Domain-Driven Design – Vocabulary

Terms and Definitions

Domain, Model and Design

A domain is a sphere of knowledge, influence or activity.

Domain-driven design is an approach to system development that suggests that

the primary focus should be on the domain and domain logic

complex domain designs should be based on a model

A domain expert is a member whose field is the domain of the application rather than system development. Not just any user, the domain expert has deep knowledge of the subject matter.

A model is a system of abstractions that describes selected aspects of a domain and can be used to solve problems related to that domain.

Model-driven design is design in which some subset of system elements corresponds closely to elements of a model. Also, a process of co-developing a model and an implementation that stay aligned with each other.

A modeling paradigm is a particular style of carving out concepts in a domain, combined with tools to create system analogs of those concepts.

The core domain is the distinctive part of the model, central to the user’s goals, that differentiates the application and makes it valuable.

A design pattern is a description of communicating objects and classes that are customized to solve a general design problem in a particular context.

Categories, Functors and Natural Transformation

An aggregate (also category) is a cluster of associated objects that are treated as a whole. External references are restricted to one member, designated as root. A set of coherence rules applies within the boundaries.

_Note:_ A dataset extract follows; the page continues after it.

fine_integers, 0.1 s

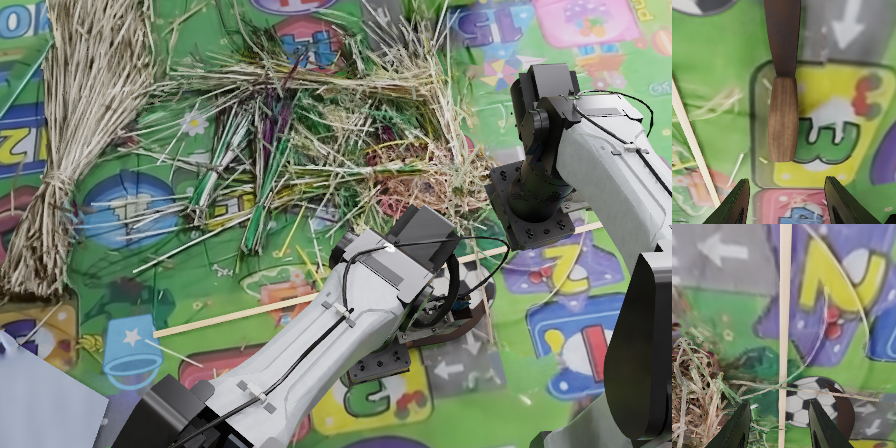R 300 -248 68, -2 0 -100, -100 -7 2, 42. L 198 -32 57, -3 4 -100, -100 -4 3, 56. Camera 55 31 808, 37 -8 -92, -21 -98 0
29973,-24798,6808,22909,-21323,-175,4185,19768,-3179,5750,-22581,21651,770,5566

A category is a cluster (Aggregate Ensemble Menge) of associated objects (representations) that are treated as a whole. External references are restricted to one member, designated as zero point, initial point or terminal point, depending on model and context. A set of coherence rules applies within the category, under natural transformation.

A bounded context (also representable functor) is the delimited applicability of a particular model, giving team members a clear and shared understanding of what has to be coherent and what can develop independently.

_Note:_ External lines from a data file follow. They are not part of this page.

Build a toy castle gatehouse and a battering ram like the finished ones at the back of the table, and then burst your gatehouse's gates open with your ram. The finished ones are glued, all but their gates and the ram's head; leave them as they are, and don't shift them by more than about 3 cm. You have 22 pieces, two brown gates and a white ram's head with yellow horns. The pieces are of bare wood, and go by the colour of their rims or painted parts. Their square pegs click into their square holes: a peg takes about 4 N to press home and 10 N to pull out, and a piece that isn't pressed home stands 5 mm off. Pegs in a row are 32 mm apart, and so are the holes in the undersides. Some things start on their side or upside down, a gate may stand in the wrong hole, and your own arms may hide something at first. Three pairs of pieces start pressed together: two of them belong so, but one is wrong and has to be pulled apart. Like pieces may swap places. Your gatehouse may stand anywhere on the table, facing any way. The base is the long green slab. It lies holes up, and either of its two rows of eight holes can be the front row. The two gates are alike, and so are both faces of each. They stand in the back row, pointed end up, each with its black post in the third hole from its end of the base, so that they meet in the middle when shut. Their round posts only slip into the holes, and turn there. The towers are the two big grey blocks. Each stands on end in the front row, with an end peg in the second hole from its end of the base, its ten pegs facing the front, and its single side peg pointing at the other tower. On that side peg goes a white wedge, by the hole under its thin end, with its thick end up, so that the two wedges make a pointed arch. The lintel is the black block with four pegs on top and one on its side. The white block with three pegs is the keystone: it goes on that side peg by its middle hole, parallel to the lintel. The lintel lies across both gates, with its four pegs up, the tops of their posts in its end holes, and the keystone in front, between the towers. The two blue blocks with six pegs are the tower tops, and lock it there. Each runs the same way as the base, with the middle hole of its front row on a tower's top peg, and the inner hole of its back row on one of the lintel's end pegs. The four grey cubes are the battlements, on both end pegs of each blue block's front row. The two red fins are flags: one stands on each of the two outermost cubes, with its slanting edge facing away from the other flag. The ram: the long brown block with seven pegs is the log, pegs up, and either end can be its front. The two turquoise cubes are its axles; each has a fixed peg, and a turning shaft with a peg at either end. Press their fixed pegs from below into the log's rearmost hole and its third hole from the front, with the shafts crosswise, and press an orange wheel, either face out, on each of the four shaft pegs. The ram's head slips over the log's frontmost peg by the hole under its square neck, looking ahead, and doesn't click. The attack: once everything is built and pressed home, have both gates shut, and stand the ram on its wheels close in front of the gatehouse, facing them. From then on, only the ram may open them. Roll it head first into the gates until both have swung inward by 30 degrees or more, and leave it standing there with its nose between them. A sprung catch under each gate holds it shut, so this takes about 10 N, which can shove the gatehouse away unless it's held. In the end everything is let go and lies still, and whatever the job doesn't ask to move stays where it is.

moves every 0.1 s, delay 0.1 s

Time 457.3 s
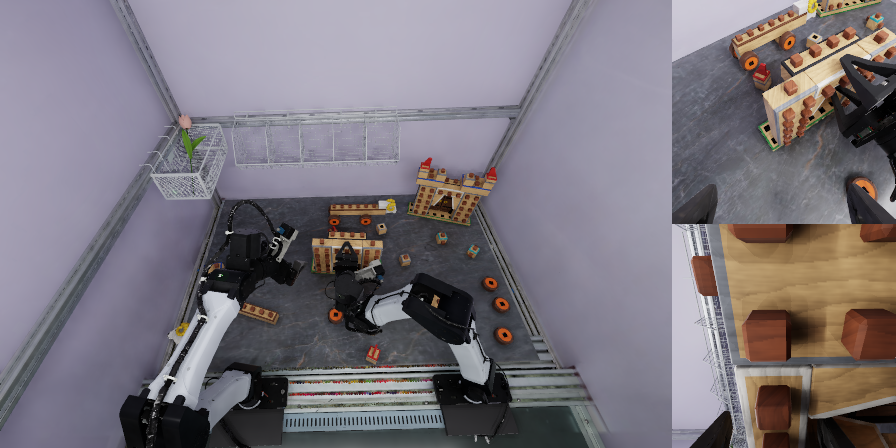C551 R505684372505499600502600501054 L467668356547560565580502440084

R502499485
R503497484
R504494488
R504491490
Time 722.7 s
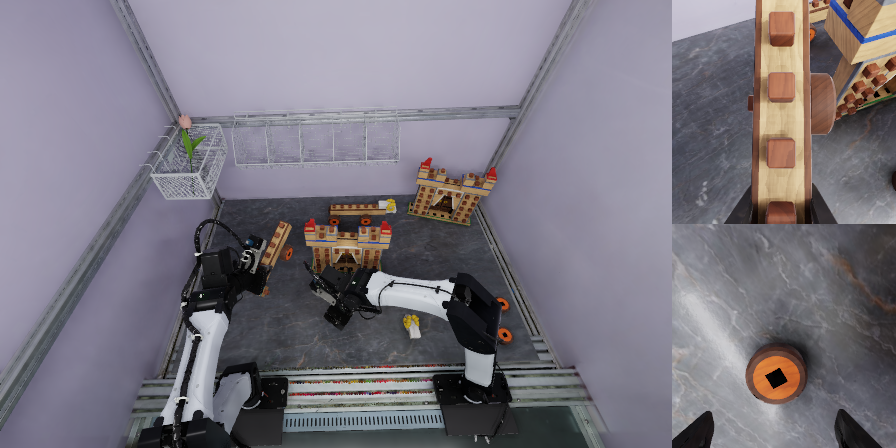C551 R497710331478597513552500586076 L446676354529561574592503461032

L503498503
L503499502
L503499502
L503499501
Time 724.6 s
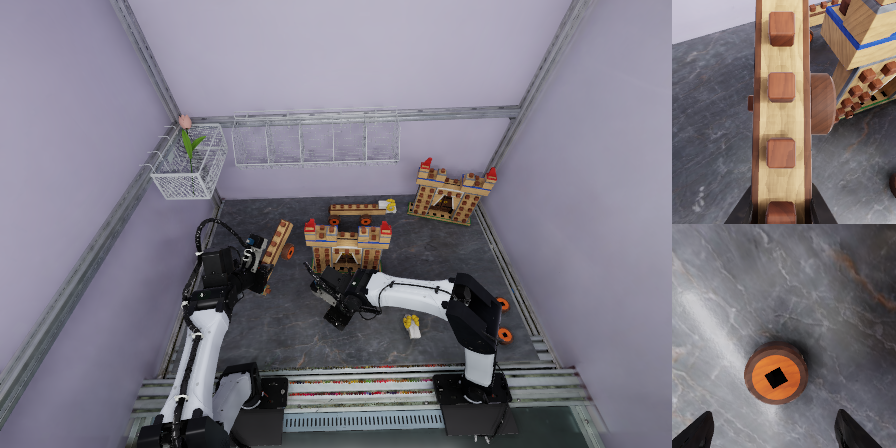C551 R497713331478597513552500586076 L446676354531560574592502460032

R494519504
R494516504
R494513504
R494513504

Context refers to the setting in which a concept or proposition appears that determines its utility.

A context map (adjunction) is a representation of a bounded context and the actual relationships between its models.

An entity (object in a category) is an object fundamentally defined not by its attributes (other than associativity and identity), but by a thread of continuity and identity.

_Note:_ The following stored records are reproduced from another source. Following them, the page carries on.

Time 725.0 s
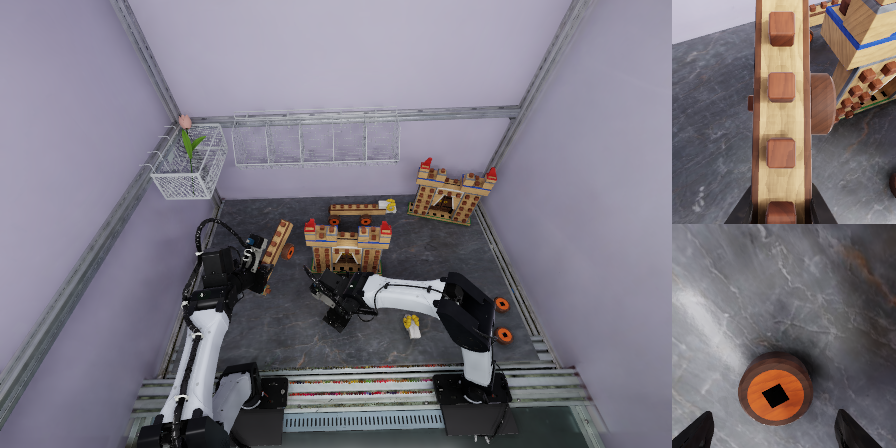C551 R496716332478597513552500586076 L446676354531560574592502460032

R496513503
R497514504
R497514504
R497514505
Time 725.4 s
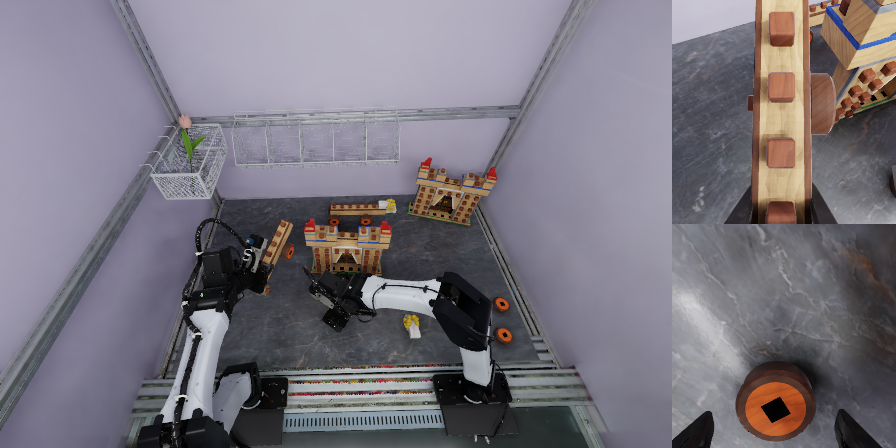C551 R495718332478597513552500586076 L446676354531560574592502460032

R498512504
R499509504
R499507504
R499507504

A function (also morphism) is an operation that computes and returns a result without observable side effects.

Miscellaneous

An invariant is a some design element that must be valid at all times.

A layered architecture is a technique for separating the concerns of a system, isolating a domain layer, among other things.

A shared language is a language structured around the domain model and used by all team members to connect all the activities of the team with the system.

A value object is an object that describes some characteristic or attribute but carries no concept of identity.

A whole value is an object that models a single, complete concept.